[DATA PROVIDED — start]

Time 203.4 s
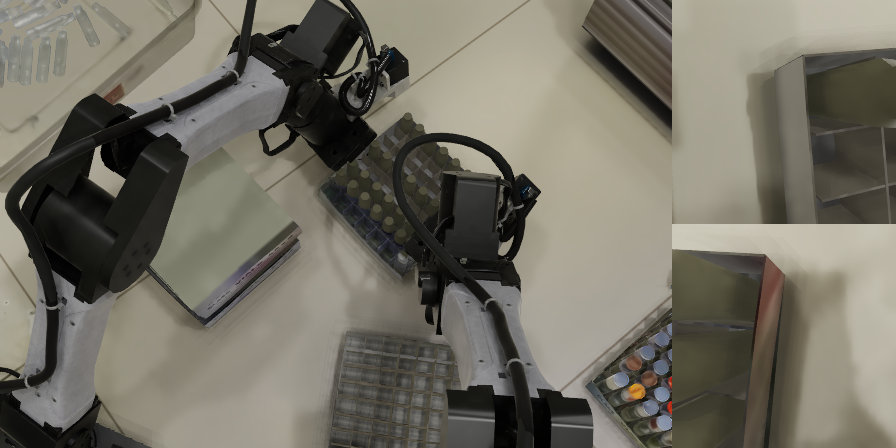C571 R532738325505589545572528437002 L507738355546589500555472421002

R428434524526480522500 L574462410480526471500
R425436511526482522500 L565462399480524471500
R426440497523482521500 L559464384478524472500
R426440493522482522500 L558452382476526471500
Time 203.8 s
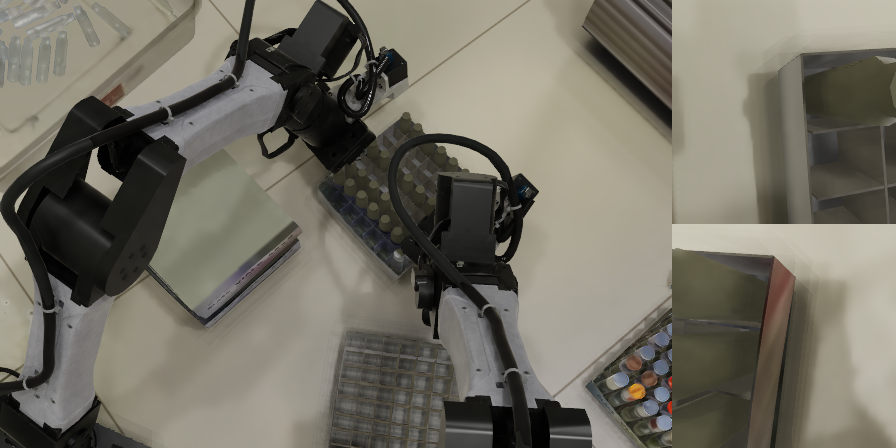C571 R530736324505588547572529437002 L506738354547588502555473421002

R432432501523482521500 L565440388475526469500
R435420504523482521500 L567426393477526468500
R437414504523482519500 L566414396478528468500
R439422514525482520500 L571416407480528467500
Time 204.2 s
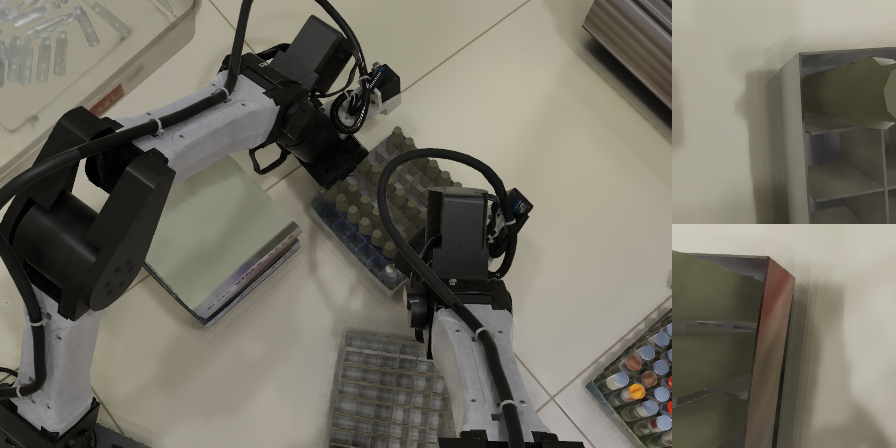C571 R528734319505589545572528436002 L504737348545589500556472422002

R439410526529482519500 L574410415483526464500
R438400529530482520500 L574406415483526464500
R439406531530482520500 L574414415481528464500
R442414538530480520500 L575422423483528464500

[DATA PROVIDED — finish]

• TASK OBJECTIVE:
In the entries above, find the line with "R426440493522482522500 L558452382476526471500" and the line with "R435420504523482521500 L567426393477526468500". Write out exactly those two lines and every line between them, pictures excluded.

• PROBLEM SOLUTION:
R426440493522482522500 L558452382476526471500
Time 203.8 s
C571 R530736324505588547572529437002 L506738354547588502555473421002

R432432501523482521500 L565440388475526469500
R435420504523482521500 L567426393477526468500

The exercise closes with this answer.